Research always pays off. In consultation with your chef and kitchen staff, make a list of your wants and needs. Prioritize. Then research and cost every item on your list. The Restaurant Canada website is a great place to start, with a buyers guide for everything from cutting boards to rotisseries. Consult independent on-line reviews. Ask colleagues for recommendations. Major appliances such as ovens, stove tops, fryers and dishwashers are going to be the backbone of a successful working kitchen, so they need to be equipped to stand up to the beating they will inevitably get. Once you have compiled a list of equipment and costs, open up Excel, start a new spreadsheet and crunch some numbers.
Unless you have investors with deep pockets, buying restaurant equipment outright is probably not an option. Often, the first place people look to for a loan is the big banks, but they are not always the best option. Banks tend to be conservative, often charging higher fees for start-ups that potentially pose some risk. Better to find a financier that specializes in restaurant financing and understands the ins and outs of the business.
Leasing equipment can be an excellent option if you know what equipment you want. A lease involves a longer contract for a lower rate. Rates are dependent on variables such as the length of the term and how new the business is. Once the terms are approved by both parties, the restaurant finance company will buy the equipment needed and lease it back to the client. There may also be an option for lease to own.

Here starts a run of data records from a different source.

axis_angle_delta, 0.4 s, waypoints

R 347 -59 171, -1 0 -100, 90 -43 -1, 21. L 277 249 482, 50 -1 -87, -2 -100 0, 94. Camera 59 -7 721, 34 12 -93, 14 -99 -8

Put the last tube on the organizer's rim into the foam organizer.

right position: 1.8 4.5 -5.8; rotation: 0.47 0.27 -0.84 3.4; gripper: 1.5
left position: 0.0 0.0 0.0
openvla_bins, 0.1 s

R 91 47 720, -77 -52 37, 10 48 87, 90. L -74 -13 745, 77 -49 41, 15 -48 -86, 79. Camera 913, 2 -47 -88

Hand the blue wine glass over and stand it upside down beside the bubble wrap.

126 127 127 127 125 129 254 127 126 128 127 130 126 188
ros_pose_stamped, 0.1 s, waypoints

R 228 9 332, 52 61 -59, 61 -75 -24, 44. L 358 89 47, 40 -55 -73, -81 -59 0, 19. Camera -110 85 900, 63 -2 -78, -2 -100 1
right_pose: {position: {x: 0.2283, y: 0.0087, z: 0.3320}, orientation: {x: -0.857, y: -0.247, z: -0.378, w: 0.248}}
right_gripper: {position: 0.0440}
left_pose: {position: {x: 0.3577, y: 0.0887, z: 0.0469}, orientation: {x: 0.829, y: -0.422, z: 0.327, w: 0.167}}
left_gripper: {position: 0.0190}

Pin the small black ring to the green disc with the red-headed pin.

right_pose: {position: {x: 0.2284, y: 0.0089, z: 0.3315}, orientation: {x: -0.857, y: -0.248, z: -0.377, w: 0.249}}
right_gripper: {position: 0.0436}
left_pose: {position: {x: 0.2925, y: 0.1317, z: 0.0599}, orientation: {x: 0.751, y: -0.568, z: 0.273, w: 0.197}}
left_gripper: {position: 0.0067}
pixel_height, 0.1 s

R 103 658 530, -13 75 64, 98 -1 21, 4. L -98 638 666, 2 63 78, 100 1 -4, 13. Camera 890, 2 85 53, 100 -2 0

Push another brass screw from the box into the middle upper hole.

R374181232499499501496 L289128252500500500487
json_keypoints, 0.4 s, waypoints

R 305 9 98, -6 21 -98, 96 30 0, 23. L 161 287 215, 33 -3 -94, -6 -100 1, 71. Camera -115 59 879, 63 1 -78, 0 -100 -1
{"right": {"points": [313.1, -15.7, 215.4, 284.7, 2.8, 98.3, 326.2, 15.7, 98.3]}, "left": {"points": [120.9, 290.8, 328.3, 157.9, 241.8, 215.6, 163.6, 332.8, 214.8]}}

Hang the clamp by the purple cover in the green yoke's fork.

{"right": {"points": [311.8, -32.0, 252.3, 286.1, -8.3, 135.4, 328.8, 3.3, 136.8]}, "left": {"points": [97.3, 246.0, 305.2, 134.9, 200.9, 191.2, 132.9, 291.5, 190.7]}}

If you are unsure about a particular piece of equipment and you don’t want to commit to a long term contract, renting might be the option that works best. While renting can be more expensive, there are no penalties for buying out or terminating the contract. Renting is also 100% tax deductible.
If you already have an established business but need additional funds, a working capital loan can give you money to spend as you choose, at surprisingly reasonable rates.
Financing restaurant equipment doesn’t need to be a scary affair. Speak to an expert who knows the industry and can provide a variety of options, customized to your particular needs.